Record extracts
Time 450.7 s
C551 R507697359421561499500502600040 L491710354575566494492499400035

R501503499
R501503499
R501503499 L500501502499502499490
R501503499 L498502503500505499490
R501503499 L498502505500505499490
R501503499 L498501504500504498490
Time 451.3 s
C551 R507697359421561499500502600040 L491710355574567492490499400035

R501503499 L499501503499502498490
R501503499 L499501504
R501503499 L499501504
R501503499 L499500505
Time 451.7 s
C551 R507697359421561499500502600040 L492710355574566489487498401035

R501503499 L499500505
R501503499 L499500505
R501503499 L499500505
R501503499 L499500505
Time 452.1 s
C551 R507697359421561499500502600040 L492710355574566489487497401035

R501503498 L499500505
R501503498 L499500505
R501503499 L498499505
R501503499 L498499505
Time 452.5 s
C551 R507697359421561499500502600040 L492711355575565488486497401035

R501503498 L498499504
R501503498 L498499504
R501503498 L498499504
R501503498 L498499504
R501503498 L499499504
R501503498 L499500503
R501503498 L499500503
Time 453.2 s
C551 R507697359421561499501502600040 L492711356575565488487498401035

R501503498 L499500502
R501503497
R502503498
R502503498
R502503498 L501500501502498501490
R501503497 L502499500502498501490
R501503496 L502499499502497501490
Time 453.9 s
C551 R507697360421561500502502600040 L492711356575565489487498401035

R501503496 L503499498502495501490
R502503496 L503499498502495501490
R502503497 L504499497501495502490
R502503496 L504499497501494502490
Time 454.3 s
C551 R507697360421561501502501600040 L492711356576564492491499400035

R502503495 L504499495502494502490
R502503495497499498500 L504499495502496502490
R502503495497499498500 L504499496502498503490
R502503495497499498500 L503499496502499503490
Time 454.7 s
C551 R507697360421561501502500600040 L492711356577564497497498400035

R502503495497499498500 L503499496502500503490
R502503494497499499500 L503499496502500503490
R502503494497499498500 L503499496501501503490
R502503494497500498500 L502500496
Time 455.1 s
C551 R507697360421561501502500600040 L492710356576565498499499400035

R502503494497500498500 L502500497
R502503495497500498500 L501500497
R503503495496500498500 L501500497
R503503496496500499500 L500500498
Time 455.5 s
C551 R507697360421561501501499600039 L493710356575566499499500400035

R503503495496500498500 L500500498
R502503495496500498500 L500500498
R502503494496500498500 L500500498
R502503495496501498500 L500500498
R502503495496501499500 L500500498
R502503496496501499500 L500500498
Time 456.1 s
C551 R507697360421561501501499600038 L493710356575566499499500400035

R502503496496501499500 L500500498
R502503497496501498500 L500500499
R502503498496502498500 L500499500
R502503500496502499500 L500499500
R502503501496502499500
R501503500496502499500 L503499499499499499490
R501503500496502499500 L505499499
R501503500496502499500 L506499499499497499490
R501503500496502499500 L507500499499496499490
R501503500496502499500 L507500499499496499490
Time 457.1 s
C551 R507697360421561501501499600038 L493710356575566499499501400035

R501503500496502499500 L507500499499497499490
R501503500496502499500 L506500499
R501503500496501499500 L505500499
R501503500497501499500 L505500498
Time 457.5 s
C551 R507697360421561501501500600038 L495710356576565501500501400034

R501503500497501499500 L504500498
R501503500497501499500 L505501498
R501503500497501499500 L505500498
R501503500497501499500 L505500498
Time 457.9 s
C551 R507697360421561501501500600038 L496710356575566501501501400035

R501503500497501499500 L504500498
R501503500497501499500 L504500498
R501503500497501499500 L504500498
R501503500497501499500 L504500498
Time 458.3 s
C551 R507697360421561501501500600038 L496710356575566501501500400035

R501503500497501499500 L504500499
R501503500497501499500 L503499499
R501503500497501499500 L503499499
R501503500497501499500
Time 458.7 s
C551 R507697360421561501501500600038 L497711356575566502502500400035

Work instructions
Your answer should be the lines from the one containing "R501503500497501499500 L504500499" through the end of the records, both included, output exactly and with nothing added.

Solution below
R501503500497501499500 L504500499
R501503500497501499500 L503499499
R501503500497501499500 L503499499
R501503500497501499500
Time 458.7 s
C551 R507697360421561501501500600038 L497711356575566502502500400035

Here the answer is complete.